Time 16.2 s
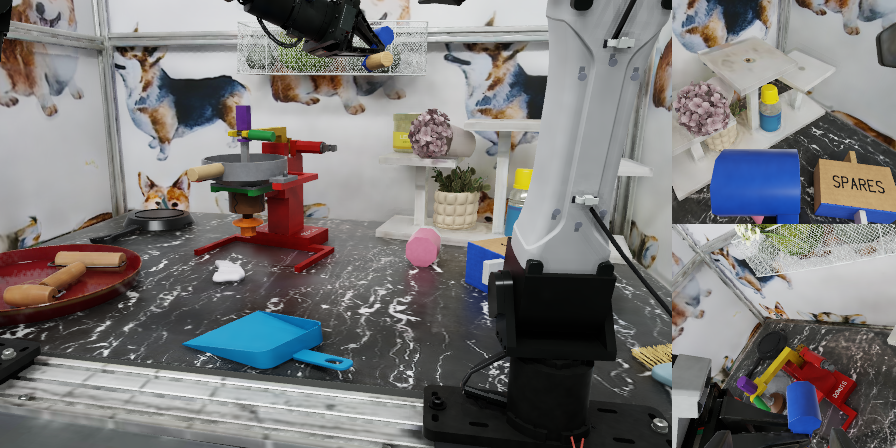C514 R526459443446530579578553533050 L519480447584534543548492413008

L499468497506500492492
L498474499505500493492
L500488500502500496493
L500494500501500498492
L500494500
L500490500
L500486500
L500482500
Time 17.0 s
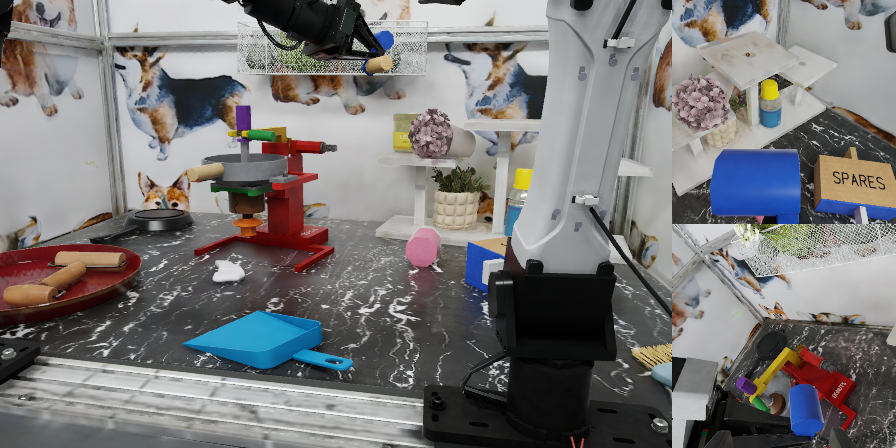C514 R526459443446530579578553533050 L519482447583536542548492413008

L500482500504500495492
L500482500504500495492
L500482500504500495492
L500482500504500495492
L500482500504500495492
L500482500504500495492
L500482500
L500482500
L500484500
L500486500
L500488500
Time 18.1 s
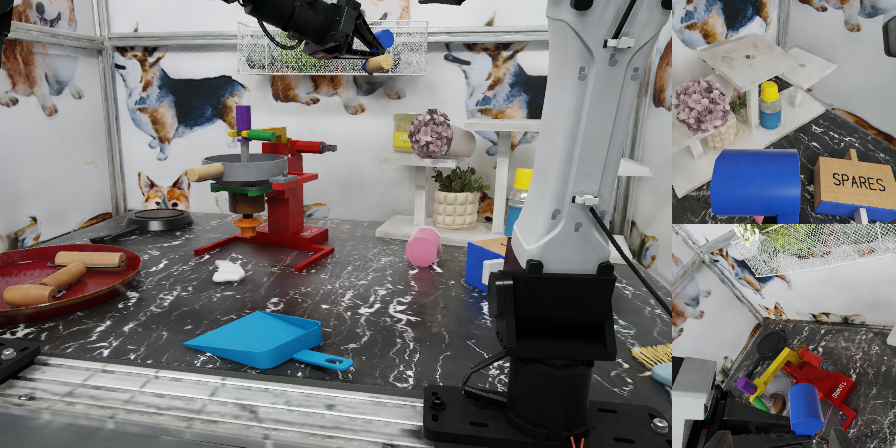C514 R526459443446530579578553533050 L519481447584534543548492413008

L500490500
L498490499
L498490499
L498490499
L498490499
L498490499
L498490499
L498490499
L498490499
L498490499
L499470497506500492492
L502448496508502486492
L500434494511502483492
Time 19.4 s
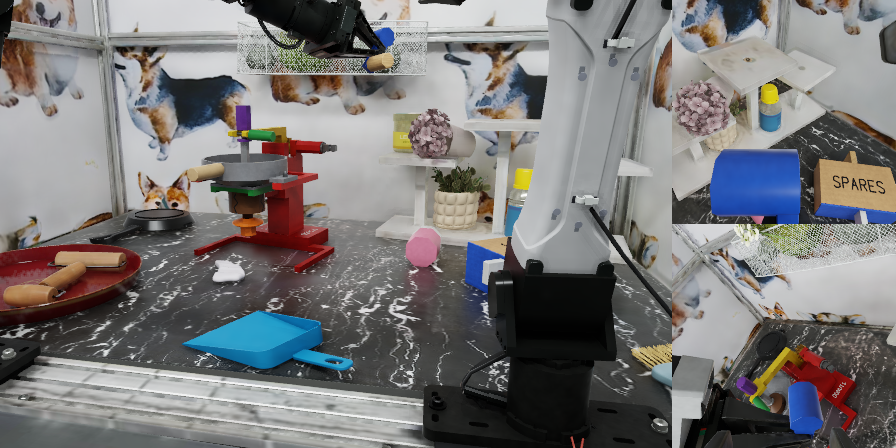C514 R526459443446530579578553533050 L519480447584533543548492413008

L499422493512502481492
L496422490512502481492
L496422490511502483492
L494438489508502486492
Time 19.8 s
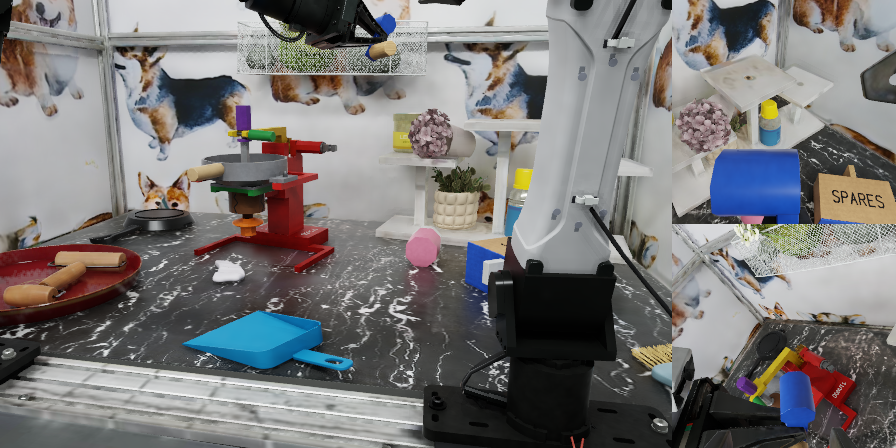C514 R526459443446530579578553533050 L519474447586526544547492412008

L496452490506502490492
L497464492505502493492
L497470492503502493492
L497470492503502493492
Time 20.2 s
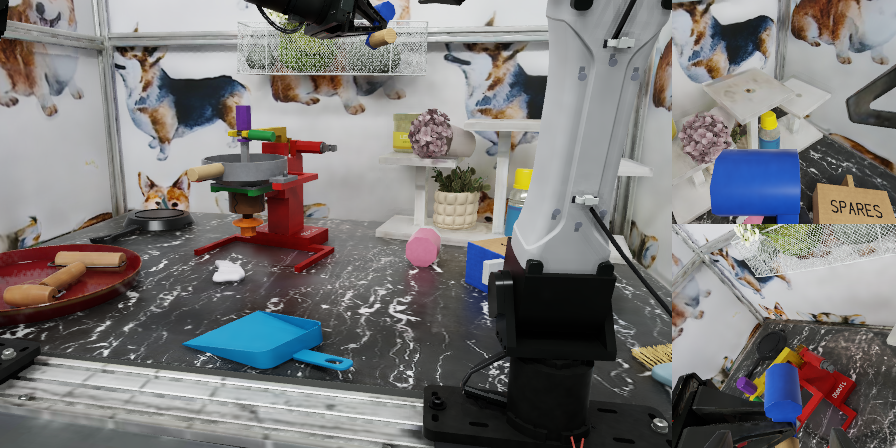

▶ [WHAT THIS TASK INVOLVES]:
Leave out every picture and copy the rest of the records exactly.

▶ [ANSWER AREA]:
Time 16.2 s
C514 R526459443446530579578553533050 L519480447584534543548492413008

L499468497506500492492
L498474499505500493492
L500488500502500496493
L500494500501500498492
L500494500
L500490500
L500486500
L500482500
Time 17.0 s
C514 R526459443446530579578553533050 L519482447583536542548492413008

L500482500504500495492
L500482500504500495492
L500482500504500495492
L500482500504500495492
L500482500504500495492
L500482500504500495492
L500482500
L500482500
L500484500
L500486500
L500488500
Time 18.1 s
C514 R526459443446530579578553533050 L519481447584534543548492413008

L500490500
L498490499
L498490499
L498490499
L498490499
L498490499
L498490499
L498490499
L498490499
L498490499
L499470497506500492492
L502448496508502486492
L500434494511502483492
Time 19.4 s
C514 R526459443446530579578553533050 L519480447584533543548492413008

L499422493512502481492
L496422490512502481492
L496422490511502483492
L494438489508502486492
Time 19.8 s
C514 R526459443446530579578553533050 L519474447586526544547492412008

L496452490506502490492
L497464492505502493492
L497470492503502493492
L497470492503502493492
Time 20.2 s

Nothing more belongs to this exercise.